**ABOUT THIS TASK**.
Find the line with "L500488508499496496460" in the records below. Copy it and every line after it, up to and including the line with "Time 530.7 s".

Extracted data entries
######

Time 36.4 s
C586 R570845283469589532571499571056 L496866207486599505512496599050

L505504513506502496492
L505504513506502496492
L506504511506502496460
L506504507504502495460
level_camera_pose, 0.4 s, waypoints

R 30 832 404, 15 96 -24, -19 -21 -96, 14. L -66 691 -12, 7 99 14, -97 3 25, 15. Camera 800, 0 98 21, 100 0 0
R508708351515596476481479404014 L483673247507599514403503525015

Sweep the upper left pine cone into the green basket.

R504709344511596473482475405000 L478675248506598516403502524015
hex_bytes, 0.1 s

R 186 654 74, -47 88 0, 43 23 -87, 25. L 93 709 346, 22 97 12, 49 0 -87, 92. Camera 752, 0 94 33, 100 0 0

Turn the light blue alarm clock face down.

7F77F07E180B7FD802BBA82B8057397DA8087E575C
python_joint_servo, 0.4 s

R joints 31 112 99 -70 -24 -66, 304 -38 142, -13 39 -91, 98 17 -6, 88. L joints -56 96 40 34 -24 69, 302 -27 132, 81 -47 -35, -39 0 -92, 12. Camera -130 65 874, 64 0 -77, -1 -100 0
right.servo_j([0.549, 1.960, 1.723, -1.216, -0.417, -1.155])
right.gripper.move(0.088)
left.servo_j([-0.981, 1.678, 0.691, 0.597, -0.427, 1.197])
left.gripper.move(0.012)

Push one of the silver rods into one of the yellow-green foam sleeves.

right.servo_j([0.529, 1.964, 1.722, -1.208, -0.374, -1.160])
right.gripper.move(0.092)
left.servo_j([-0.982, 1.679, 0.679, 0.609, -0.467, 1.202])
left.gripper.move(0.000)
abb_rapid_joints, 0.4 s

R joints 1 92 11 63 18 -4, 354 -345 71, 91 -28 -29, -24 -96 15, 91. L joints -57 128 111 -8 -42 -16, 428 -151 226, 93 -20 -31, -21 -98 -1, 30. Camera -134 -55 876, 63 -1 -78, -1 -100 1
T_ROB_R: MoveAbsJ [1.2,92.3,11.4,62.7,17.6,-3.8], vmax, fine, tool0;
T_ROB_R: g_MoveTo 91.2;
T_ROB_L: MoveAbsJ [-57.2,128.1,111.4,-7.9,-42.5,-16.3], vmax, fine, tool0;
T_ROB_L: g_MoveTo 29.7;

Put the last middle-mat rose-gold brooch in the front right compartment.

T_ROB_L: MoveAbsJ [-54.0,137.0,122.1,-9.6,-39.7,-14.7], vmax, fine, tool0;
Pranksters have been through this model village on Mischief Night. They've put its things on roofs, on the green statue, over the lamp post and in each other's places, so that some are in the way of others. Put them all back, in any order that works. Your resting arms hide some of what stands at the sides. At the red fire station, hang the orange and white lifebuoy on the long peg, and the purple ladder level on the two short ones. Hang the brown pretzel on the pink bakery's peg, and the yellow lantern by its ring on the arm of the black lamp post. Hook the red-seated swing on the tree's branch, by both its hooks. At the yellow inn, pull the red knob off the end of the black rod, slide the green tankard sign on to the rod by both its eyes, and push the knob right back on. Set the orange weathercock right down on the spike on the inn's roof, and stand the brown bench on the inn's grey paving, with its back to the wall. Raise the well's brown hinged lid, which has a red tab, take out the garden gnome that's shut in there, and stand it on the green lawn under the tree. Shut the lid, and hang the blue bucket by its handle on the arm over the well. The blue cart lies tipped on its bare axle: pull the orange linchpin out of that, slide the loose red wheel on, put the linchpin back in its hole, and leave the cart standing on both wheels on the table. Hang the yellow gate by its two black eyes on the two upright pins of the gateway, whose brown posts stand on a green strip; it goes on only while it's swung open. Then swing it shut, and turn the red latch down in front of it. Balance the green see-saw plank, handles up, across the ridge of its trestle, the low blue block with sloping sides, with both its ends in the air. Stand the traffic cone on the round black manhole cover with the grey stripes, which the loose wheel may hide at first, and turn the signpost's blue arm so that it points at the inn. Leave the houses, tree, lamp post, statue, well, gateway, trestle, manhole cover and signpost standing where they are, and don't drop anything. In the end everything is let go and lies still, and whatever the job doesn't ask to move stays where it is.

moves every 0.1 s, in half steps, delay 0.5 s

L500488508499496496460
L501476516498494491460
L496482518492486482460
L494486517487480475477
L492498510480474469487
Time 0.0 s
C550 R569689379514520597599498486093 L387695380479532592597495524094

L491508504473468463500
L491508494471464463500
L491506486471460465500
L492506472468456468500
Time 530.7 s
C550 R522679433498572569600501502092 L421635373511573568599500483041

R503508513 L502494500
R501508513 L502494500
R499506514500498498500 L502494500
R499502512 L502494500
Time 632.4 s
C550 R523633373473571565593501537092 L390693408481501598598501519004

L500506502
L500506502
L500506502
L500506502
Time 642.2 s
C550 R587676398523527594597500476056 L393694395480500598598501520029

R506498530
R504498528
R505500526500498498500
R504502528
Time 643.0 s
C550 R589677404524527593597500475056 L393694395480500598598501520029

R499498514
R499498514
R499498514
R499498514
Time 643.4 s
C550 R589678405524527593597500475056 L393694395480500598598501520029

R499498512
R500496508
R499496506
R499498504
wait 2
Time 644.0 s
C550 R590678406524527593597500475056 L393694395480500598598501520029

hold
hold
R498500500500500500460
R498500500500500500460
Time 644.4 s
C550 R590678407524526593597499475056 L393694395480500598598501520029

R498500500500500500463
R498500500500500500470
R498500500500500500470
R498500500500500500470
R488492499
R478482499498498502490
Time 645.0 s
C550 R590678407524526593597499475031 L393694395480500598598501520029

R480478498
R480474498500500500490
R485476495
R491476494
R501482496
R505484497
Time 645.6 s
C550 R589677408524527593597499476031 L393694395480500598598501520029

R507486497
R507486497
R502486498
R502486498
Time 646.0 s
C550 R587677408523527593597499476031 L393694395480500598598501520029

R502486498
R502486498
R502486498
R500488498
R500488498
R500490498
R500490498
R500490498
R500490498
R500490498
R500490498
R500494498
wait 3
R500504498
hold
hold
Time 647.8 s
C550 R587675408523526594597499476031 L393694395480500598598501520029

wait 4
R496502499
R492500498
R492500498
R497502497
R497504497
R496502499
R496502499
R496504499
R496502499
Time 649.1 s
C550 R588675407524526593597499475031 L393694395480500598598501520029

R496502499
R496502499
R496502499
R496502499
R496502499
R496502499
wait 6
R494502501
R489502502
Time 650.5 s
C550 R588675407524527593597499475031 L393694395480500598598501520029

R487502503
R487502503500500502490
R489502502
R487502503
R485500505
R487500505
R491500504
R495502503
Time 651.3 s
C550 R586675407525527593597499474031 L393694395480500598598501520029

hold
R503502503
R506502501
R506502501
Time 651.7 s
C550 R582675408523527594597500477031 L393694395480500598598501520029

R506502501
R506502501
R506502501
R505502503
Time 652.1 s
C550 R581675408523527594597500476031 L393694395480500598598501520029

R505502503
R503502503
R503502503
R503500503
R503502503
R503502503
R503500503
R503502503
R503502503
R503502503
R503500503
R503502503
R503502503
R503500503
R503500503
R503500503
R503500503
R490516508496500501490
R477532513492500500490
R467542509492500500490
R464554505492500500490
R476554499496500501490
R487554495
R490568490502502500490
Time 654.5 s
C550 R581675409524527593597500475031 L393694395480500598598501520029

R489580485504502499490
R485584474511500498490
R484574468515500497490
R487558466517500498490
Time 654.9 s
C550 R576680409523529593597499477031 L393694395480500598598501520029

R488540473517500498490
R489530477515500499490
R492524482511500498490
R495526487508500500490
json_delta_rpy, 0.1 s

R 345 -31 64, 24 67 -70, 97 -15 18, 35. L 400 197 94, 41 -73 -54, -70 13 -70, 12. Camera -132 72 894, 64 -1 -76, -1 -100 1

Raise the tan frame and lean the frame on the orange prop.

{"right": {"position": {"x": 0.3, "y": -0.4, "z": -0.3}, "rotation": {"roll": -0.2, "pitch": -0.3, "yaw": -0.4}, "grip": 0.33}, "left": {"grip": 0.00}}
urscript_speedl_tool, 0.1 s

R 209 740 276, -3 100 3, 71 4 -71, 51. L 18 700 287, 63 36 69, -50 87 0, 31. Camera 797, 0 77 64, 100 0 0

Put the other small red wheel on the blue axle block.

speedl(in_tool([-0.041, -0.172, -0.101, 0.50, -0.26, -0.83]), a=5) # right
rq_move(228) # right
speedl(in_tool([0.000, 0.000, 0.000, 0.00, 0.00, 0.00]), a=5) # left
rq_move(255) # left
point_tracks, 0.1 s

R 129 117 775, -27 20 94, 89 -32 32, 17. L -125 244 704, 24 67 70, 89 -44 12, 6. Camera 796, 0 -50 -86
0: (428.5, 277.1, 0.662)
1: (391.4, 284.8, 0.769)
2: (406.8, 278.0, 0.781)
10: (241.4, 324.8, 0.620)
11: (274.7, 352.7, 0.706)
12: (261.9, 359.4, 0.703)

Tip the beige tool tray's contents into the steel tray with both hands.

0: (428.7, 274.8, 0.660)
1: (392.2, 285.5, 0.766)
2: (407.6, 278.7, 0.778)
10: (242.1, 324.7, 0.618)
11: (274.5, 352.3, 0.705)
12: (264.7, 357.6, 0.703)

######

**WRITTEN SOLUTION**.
L500488508499496496460
L501476516498494491460
L496482518492486482460
L494486517487480475477
L492498510480474469487
Time 0.0 s
C550 R569689379514520597599498486093 L387695380479532592597495524094

L491508504473468463500
L491508494471464463500
L491506486471460465500
L492506472468456468500
Time 530.7 s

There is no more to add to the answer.